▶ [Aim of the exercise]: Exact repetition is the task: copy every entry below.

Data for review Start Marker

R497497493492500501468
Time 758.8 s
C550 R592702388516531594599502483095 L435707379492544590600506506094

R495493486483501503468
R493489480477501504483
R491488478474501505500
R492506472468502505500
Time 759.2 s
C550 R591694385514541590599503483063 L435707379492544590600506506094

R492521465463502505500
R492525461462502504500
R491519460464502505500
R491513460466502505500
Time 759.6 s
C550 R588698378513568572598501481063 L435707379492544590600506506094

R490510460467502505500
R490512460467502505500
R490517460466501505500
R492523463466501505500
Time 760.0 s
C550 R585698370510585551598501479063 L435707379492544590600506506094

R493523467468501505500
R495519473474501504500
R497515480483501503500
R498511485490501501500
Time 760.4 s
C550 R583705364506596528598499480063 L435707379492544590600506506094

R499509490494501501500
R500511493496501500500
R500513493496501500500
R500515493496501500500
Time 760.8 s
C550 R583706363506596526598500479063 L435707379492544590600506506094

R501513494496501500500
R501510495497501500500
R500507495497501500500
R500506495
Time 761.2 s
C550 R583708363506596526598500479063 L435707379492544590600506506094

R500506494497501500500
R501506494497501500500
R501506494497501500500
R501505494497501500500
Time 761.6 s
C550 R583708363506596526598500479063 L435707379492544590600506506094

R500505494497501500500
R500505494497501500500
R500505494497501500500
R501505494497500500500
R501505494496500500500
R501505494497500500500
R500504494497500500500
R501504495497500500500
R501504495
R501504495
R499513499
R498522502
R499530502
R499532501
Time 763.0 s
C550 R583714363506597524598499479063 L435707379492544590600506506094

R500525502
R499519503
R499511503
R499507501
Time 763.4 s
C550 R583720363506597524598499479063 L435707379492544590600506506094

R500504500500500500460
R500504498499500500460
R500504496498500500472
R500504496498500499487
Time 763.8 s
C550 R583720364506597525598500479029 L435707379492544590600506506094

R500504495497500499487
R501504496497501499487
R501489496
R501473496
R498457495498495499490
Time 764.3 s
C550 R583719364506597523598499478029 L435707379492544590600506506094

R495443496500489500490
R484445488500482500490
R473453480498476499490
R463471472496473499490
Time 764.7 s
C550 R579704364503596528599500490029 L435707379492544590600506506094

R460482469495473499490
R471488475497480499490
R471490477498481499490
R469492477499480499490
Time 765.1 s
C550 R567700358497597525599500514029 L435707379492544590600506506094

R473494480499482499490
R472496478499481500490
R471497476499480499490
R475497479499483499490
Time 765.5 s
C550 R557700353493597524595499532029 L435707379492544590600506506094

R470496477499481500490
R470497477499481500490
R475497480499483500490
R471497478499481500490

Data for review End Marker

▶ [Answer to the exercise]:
R497497493492500501468
Time 758.8 s
C550 R592702388516531594599502483095 L435707379492544590600506506094

R495493486483501503468
R493489480477501504483
R491488478474501505500
R492506472468502505500
Time 759.2 s
C550 R591694385514541590599503483063 L435707379492544590600506506094

R492521465463502505500
R492525461462502504500
R491519460464502505500
R491513460466502505500
Time 759.6 s
C550 R588698378513568572598501481063 L435707379492544590600506506094

R490510460467502505500
R490512460467502505500
R490517460466501505500
R492523463466501505500
Time 760.0 s
C550 R585698370510585551598501479063 L435707379492544590600506506094

R493523467468501505500
R495519473474501504500
R497515480483501503500
R498511485490501501500
Time 760.4 s
C550 R583705364506596528598499480063 L435707379492544590600506506094

R499509490494501501500
R500511493496501500500
R500513493496501500500
R500515493496501500500
Time 760.8 s
C550 R583706363506596526598500479063 L435707379492544590600506506094

R501513494496501500500
R501510495497501500500
R500507495497501500500
R500506495
Time 761.2 s
C550 R583708363506596526598500479063 L435707379492544590600506506094

R500506494497501500500
R501506494497501500500
R501506494497501500500
R501505494497501500500
Time 761.6 s
C550 R583708363506596526598500479063 L435707379492544590600506506094

R500505494497501500500
R500505494497501500500
R500505494497501500500
R501505494497500500500
R501505494496500500500
R501505494497500500500
R500504494497500500500
R501504495497500500500
R501504495
R501504495
R499513499
R498522502
R499530502
R499532501
Time 763.0 s
C550 R583714363506597524598499479063 L435707379492544590600506506094

R500525502
R499519503
R499511503
R499507501
Time 763.4 s
C550 R583720363506597524598499479063 L435707379492544590600506506094

R500504500500500500460
R500504498499500500460
R500504496498500500472
R500504496498500499487
Time 763.8 s
C550 R583720364506597525598500479029 L435707379492544590600506506094

R500504495497500499487
R501504496497501499487
R501489496
R501473496
R498457495498495499490
Time 764.3 s
C550 R583719364506597523598499478029 L435707379492544590600506506094

R495443496500489500490
R484445488500482500490
R473453480498476499490
R463471472496473499490
Time 764.7 s
C550 R579704364503596528599500490029 L435707379492544590600506506094

R460482469495473499490
R471488475497480499490
R471490477498481499490
R469492477499480499490
Time 765.1 s
C550 R567700358497597525599500514029 L435707379492544590600506506094

R473494480499482499490
R472496478499481500490
R471497476499480499490
R475497479499483499490
Time 765.5 s
C550 R557700353493597524595499532029 L435707379492544590600506506094

R470496477499481500490
R470497477499481500490
R475497480499483500490
R471497478499481500490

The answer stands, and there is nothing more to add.